The Milken Exchange, which underwrites Technology Counts, a 50-state report produced by Education Week, paid the costs of printing 50,000 brochures listing the standards, which will formally be released this week at the National Educational Computing Conference in San Diego.

Other Groups on Board

The standards go beyond the technical skills that students need to learn within certain grade ranges. They say, for example, that by the time students finish 5th grade, they should not only know how to use on-line resources, but also be able to "discuss basic issues related to responsible use of technology and information, and describe personal consequences of inappropriate use."

ISTE has cooperated with 11 other education groups, from the National Education Association to the Council for Exceptional Children, in drafting the standards.

"The main value of the document is as a framework for others to build on," said Anne Ward, the publication manager for the National School Boards Association's Institute for the Transfer of Technology to Education, who provided help on the ISTE standards.

ISTE has received a commitment from six curriculum groups, including the International Reading Association and the National Council of Teachers of Mathematics, to proceed with the next stage of the technology-standards project: incorporating the standards into existing academic standards. It's hoping to receive funding from the U.S. Department of Education for that work.

Glenda Lappan, the president of the NCTM, said she expects her group to consider incorporating aspects of the technology standards in writing its update of the math standards for release in 2000.

But Alan Farstrup, the executive director of the Newark, Del.-based International Reading Association, said he didn't believe his group would go so far as to add new language about technology to its existing language arts standards.

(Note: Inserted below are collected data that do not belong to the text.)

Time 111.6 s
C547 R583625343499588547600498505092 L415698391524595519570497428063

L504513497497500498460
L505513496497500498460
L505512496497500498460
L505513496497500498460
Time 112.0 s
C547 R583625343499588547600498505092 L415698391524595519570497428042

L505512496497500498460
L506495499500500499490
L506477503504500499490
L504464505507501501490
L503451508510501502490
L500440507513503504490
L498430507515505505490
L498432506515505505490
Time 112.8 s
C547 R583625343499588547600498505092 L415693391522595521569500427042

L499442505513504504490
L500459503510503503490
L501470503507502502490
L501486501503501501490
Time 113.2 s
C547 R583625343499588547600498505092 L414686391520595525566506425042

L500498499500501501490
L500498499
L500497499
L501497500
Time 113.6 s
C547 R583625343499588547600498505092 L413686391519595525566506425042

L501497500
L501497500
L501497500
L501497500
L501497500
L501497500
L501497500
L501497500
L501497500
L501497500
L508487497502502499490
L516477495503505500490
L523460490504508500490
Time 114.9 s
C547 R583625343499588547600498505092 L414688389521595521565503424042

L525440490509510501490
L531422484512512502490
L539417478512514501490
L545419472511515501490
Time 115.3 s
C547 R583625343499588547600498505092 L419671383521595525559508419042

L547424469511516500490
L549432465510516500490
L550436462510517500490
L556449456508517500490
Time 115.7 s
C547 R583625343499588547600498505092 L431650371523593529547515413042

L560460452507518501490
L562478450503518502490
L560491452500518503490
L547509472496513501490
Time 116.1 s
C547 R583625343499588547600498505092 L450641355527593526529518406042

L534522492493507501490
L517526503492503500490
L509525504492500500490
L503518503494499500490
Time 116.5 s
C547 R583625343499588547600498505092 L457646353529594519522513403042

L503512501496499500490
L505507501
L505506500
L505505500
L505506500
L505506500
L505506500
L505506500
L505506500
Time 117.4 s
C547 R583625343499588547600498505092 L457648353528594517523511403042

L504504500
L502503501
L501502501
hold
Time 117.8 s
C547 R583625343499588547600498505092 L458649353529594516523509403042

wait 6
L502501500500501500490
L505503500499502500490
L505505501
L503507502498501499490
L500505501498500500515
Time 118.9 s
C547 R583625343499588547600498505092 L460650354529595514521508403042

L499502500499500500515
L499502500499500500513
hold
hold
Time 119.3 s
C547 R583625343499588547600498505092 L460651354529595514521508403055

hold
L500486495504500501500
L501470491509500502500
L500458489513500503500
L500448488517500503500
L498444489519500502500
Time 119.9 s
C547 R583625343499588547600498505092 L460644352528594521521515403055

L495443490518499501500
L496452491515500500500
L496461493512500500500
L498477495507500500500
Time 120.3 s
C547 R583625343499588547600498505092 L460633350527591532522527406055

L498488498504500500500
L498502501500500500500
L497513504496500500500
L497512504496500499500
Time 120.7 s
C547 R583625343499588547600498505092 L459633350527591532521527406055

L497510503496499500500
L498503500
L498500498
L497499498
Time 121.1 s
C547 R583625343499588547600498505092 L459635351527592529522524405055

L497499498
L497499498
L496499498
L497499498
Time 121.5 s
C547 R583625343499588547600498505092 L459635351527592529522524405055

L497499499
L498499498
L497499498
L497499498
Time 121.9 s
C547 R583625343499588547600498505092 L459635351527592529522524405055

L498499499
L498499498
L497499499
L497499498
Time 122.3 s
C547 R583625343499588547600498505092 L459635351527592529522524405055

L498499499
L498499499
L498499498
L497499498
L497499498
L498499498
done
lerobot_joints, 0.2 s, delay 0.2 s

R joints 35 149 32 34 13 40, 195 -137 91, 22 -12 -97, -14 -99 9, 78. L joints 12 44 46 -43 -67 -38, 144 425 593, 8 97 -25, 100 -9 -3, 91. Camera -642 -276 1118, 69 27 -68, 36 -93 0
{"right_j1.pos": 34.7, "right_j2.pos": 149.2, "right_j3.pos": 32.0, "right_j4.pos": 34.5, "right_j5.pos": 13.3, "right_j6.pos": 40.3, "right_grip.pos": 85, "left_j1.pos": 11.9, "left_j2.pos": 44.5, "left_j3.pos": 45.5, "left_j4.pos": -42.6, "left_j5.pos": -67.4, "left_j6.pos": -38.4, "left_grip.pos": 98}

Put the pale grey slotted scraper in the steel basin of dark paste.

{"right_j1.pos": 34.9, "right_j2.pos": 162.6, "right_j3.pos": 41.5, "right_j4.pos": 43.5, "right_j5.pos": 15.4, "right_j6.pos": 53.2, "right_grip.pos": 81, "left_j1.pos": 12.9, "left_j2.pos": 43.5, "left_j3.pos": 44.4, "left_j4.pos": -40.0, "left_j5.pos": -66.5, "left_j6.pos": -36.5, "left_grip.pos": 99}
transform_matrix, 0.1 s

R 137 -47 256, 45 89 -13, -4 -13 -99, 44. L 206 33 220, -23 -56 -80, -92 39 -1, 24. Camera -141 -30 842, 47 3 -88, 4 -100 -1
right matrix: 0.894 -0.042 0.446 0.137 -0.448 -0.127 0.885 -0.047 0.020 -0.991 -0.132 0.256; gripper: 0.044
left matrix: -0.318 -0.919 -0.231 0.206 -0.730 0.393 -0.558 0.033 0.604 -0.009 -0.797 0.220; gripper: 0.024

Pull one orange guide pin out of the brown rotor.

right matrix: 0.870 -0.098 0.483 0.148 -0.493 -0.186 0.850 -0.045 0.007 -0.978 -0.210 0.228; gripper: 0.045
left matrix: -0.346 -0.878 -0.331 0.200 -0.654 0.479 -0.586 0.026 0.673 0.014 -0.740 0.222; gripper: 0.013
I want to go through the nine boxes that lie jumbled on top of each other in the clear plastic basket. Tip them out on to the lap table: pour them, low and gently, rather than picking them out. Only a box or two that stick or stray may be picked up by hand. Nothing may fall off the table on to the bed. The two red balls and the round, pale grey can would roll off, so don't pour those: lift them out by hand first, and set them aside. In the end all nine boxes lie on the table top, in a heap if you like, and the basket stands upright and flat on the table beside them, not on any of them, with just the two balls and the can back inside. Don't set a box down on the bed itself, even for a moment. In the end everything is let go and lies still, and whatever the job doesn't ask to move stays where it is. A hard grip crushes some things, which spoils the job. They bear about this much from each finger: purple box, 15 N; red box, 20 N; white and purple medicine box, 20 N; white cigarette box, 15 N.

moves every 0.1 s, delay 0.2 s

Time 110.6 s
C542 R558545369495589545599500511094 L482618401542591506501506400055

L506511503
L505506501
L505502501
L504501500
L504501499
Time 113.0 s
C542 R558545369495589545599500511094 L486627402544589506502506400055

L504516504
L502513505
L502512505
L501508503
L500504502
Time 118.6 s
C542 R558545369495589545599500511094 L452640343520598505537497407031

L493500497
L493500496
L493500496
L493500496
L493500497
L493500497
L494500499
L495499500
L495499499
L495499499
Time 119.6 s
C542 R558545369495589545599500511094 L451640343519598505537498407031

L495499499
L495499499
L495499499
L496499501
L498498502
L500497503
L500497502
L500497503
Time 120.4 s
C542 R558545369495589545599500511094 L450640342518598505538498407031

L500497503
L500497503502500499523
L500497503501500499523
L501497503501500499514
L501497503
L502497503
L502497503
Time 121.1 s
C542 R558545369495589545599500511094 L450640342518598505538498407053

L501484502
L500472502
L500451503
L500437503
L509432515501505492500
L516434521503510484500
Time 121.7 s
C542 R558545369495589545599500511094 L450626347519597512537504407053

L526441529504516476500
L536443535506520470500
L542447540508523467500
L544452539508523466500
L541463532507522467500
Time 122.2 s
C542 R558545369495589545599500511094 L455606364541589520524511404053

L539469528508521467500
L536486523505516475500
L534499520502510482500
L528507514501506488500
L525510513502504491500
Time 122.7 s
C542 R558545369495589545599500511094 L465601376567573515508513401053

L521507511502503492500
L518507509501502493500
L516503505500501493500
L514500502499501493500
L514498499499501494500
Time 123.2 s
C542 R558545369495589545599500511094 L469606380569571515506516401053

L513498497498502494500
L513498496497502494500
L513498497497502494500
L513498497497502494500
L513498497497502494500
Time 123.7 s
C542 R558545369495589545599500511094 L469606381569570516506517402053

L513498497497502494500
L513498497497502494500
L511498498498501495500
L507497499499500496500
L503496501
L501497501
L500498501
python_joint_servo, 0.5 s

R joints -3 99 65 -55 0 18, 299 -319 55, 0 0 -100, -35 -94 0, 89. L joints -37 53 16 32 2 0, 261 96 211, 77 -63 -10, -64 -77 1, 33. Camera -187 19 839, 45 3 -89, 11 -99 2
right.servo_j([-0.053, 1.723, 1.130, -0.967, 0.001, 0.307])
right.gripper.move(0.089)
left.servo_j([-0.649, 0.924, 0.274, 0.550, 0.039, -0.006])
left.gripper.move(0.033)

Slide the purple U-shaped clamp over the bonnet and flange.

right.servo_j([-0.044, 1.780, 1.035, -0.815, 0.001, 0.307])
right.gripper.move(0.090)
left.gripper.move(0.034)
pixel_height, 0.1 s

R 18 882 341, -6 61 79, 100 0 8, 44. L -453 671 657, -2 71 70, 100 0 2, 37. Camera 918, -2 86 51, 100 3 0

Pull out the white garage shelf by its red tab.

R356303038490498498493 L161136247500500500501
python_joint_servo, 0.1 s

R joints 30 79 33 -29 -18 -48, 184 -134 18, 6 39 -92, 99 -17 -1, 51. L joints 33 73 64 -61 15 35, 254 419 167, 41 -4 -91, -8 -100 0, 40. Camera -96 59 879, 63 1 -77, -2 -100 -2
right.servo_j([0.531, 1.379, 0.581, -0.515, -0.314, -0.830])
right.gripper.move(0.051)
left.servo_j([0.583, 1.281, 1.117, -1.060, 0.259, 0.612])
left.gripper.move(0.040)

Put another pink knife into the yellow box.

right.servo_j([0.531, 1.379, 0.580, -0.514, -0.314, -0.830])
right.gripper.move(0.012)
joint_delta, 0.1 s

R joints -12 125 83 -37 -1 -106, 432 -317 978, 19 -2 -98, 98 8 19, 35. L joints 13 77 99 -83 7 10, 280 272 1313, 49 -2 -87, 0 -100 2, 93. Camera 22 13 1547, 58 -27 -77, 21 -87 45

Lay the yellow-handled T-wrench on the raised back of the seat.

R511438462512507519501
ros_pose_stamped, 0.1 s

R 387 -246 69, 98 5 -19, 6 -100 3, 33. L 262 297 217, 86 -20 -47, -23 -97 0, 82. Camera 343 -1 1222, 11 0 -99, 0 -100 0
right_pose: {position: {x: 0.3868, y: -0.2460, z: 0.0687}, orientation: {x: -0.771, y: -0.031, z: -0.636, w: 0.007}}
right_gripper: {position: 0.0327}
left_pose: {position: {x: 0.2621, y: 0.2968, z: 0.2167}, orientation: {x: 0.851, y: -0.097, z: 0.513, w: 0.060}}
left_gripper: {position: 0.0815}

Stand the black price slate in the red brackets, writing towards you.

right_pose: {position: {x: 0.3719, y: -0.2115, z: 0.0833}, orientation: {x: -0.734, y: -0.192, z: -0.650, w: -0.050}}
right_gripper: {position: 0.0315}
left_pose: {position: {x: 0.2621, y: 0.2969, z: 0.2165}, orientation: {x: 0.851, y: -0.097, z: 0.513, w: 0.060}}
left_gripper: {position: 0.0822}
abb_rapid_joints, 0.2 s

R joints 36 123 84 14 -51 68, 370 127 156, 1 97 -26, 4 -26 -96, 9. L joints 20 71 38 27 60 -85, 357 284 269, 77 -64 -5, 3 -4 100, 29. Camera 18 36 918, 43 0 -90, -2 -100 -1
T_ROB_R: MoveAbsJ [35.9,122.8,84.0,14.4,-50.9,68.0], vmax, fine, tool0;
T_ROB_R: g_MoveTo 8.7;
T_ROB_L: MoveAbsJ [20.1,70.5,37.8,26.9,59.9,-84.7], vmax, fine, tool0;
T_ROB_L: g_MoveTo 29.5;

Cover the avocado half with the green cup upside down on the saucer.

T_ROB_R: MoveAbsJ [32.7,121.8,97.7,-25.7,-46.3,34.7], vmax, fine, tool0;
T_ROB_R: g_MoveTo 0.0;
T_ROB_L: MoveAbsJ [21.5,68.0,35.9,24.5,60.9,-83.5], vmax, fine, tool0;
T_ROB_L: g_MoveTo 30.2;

He said he expects that the reading group will "endorse [the technology standards] as a useful adjunct to our own standards."

Standards Overload?

Mr. Farstrup added that he is concerned that schools might be experiencing standards overload. "The standards-based reform movement has been very useful, but teachers are looking at thousands of standards coming at them like a giant tidal wave," he said.

Adding to the sets of national standards coming down the pike are the information-literacy standards for student learning that the American Association of School Librarians is scheduled to release this week.

The new ISTE technology standards, said Julie Walker, the library group's executive director, will "dovetail nicely with the standards we're publishing."